Voie de signalisation Notch : une fontaine de
jouvence pour le muscle ?
L’incapacité du muscle à se réparer lui-même lors du vieillissement ou à
l’occasion d’une maladie ne serait pas due nécessaireme tà une perte
irréversible du nombre de cellules progénitrices ou de leur potentiel
réparateur. Elle serait plutôt causée par une mauvaise activation d’une voie de
signalisation dénommée «Notch » récemment décrite. Telle est la conclusion tirée
par l’équipe de T.A. Rando de l’Université de Stanford (Californie) lors
du Congrès de Myologie à Nantes.
Dans les conditions normales, la voie
de signalisation Notch joue un rôle important dans les différentes phases
d’activation, de prolifération et de différenciation des cellules souches
musculaires primitives, des cellules satellites et de leurs cellules filles.

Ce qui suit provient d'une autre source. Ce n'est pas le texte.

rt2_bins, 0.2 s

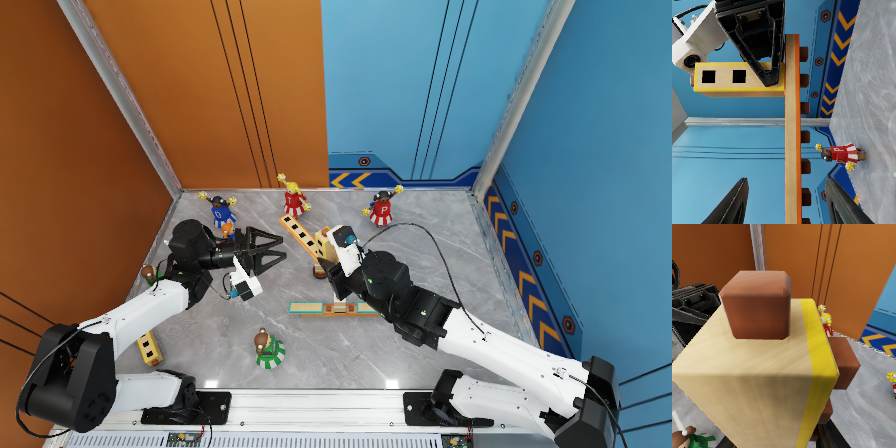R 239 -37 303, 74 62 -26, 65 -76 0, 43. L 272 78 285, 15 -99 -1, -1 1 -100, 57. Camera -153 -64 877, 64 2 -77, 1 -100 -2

L’inhibition de Notch altère de façon importante le processus régénératif
du muscle. L’activation de cette voie de signalisation dans les cellules
satellites, en réponse aux traumatismes (agressions physiques ou autres), varie
en fonction avec l’âge. Un des aspects-clés de l’altération des voies de
signalisation Notch dans les tissus âgés réside dans l’incapacité à réguler de
façon positive l’expression de « delta », le ligand de Notch. En l’absence
d’induction de ce facteur delta, la voie de signalisation Notch n’est pas
activée et les cellules satellites n’arrivent pas à se régénérer suffisamment
pour réparer de façon efficace le muscle lésé. Dans ce contexte, on a pu
démontrer que les cellules satellites âgées conservaient leur potentiel
régénératif intrinsèque mais que c’était leur environnement qui limitait leur
potentiel de régénération. Lorsque Notch est stimulé directement sans passer par
induction du ligand delta, les cellules satellites âgées sont aussi efficaces
que les cellules satellites jeunes. Plus étonnant encore, lorsque les muscles de
souris âgées sont exposés suffisamment longtemps à un milieu provenant de
muscles de souriceaux contenant le facteur delta, la régénération
musculaire chez les souris âgées est identique à celle observée chez les jeunes
souris, preuve que les cellules satellites des souris âgées ont gardé un
phénotype jeune, aussi bien au niveau moléculaire qu’histologique. Ceci ouvre
des pistes thérapeutiques aussi bien dans le domaine de la lutte contre le
vieillissement musculaire physiologique que dans certaines maladies
neuromusculaires, pistes à explorer avec précaution du fait du risque potentiel
d’un développement musculaire anarchique.